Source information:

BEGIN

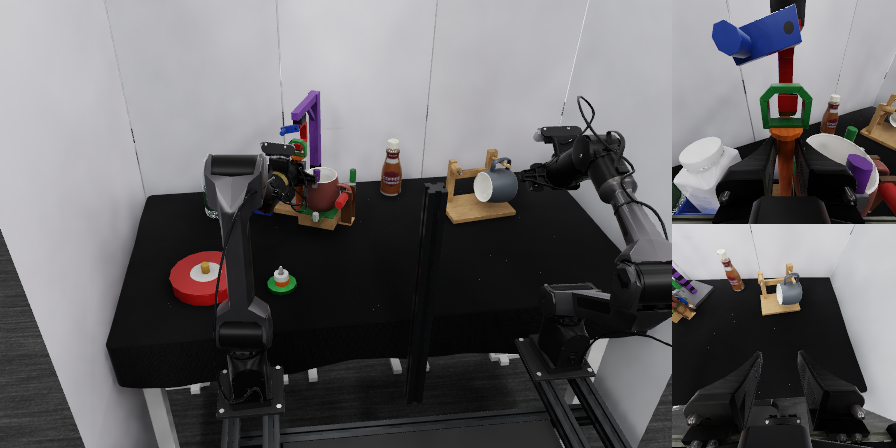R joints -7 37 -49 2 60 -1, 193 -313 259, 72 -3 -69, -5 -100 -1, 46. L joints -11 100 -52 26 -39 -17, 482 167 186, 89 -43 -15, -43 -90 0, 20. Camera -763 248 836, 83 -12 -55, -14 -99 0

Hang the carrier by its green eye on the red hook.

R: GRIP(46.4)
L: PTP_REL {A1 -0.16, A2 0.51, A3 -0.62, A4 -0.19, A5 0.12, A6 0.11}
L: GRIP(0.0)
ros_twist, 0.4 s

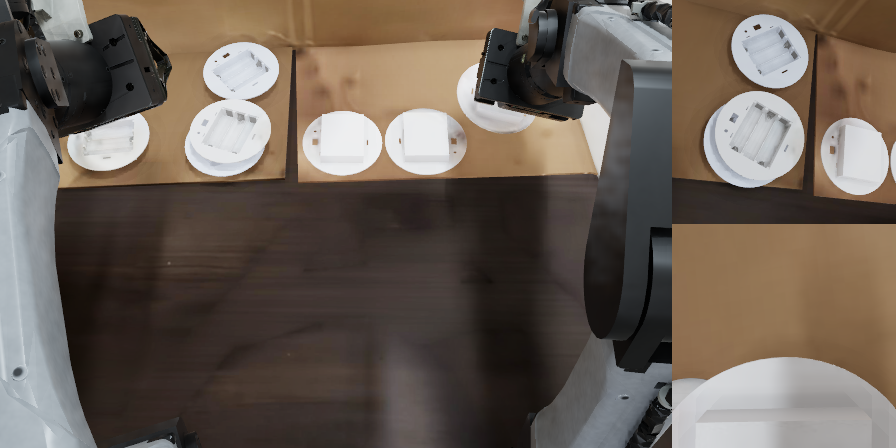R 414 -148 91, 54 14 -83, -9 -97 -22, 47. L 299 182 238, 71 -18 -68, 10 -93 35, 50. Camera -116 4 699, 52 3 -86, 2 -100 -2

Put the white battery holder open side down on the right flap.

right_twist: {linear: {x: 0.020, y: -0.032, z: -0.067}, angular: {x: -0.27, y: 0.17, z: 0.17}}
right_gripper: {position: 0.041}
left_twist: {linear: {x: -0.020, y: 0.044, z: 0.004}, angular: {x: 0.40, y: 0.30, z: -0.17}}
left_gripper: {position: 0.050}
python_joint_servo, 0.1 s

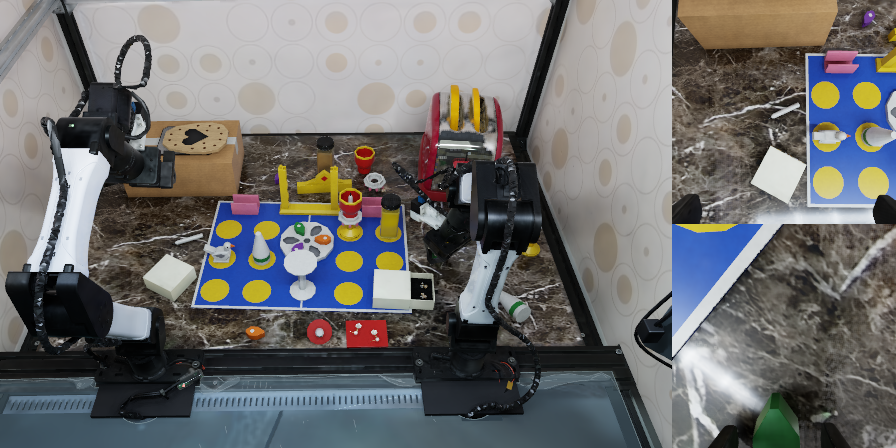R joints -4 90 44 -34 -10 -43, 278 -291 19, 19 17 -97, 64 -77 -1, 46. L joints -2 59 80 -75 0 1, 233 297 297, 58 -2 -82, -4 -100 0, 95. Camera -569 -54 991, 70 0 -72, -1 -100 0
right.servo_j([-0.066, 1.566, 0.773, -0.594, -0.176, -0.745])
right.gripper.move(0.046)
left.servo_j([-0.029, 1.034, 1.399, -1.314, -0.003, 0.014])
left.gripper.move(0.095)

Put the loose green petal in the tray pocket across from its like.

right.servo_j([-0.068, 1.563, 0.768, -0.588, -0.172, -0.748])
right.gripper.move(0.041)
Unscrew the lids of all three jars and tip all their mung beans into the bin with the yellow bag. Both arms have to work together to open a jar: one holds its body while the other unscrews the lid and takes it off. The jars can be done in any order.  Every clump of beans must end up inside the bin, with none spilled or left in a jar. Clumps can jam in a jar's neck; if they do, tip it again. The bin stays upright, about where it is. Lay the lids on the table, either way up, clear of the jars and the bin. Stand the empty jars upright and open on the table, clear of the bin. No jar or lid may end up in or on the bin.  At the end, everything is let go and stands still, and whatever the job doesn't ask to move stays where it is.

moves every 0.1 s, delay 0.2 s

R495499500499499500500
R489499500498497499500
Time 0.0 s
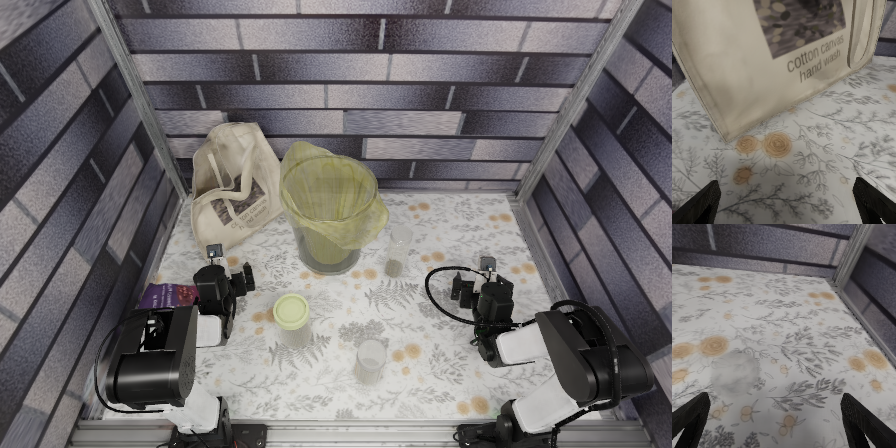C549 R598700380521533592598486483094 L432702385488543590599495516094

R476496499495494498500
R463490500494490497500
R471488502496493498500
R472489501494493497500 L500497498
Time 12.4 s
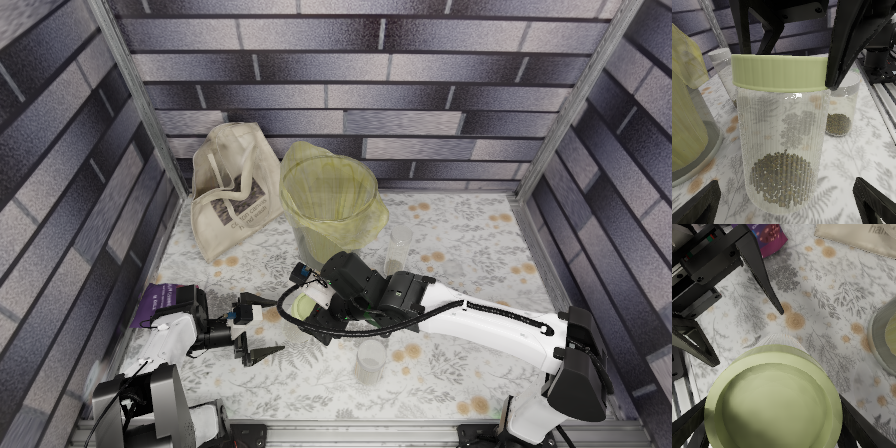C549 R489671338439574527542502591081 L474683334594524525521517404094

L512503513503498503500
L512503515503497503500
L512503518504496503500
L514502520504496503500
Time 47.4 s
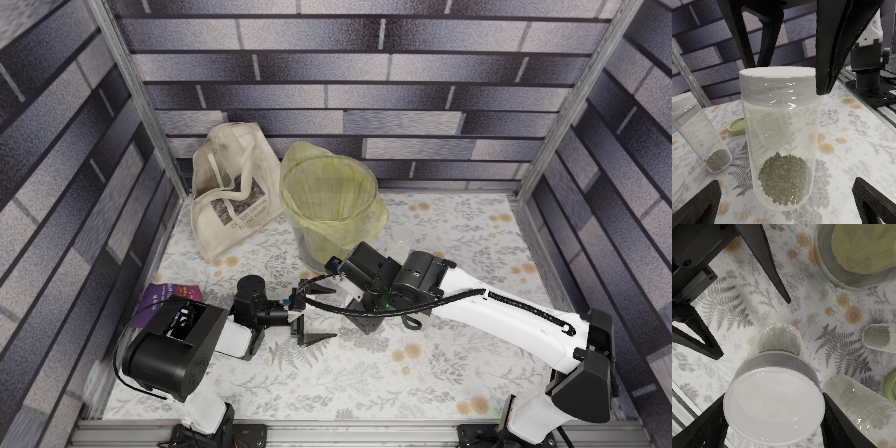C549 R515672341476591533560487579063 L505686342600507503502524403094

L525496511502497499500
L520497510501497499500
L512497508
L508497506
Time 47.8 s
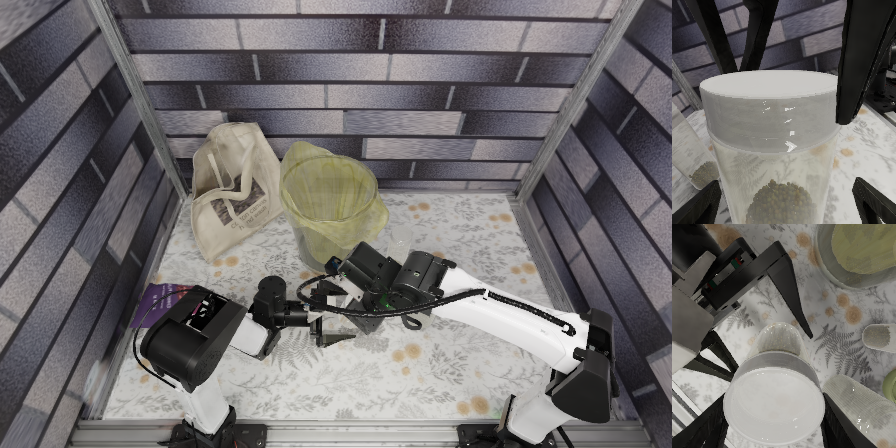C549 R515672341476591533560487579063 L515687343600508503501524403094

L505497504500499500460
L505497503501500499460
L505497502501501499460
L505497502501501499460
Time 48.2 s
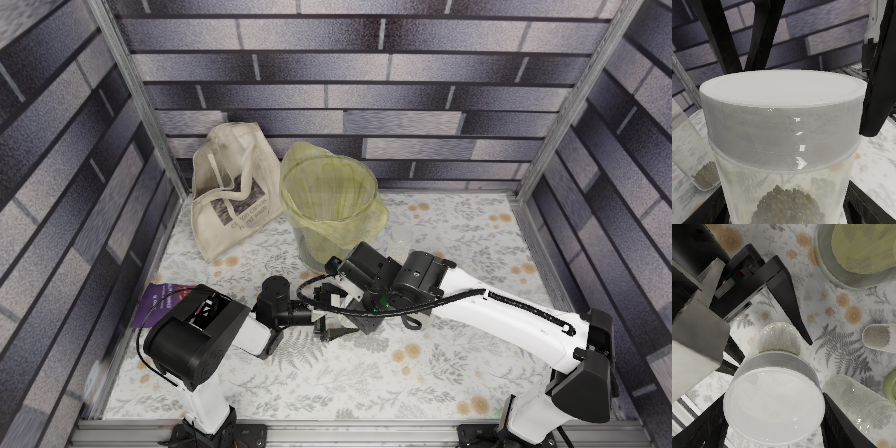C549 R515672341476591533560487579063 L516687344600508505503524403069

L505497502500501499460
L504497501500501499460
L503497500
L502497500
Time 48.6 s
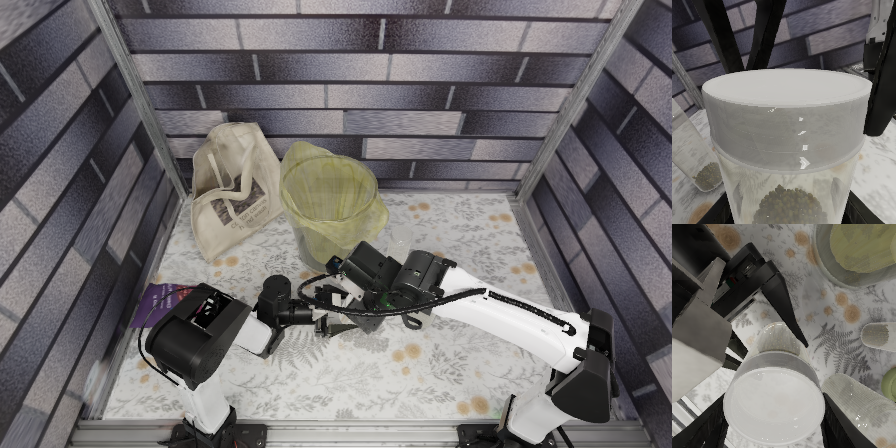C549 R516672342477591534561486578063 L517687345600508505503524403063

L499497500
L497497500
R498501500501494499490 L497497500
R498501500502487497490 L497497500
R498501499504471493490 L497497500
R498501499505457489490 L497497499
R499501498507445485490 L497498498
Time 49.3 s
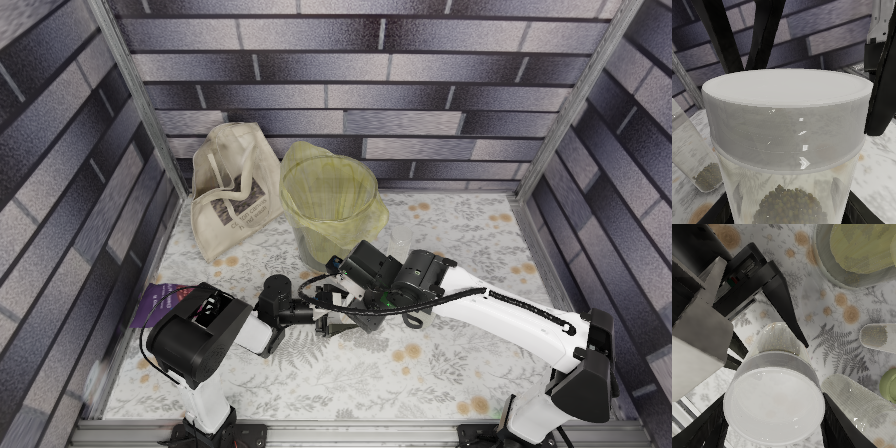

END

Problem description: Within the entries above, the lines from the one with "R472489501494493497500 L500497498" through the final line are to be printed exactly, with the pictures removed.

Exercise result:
R472489501494493497500 L500497498
Time 12.4 s
C549 R489671338439574527542502591081 L474683334594524525521517404094

L512503513503498503500
L512503515503497503500
L512503518504496503500
L514502520504496503500
Time 47.4 s
C549 R515672341476591533560487579063 L505686342600507503502524403094

L525496511502497499500
L520497510501497499500
L512497508
L508497506
Time 47.8 s
C549 R515672341476591533560487579063 L515687343600508503501524403094

L505497504500499500460
L505497503501500499460
L505497502501501499460
L505497502501501499460
Time 48.2 s
C549 R515672341476591533560487579063 L516687344600508505503524403069

L505497502500501499460
L504497501500501499460
L503497500
L502497500
Time 48.6 s
C549 R516672342477591534561486578063 L517687345600508505503524403063

L499497500
L497497500
R498501500501494499490 L497497500
R498501500502487497490 L497497500
R498501499504471493490 L497497500
R498501499505457489490 L497497499
R499501498507445485490 L497498498
Time 49.3 s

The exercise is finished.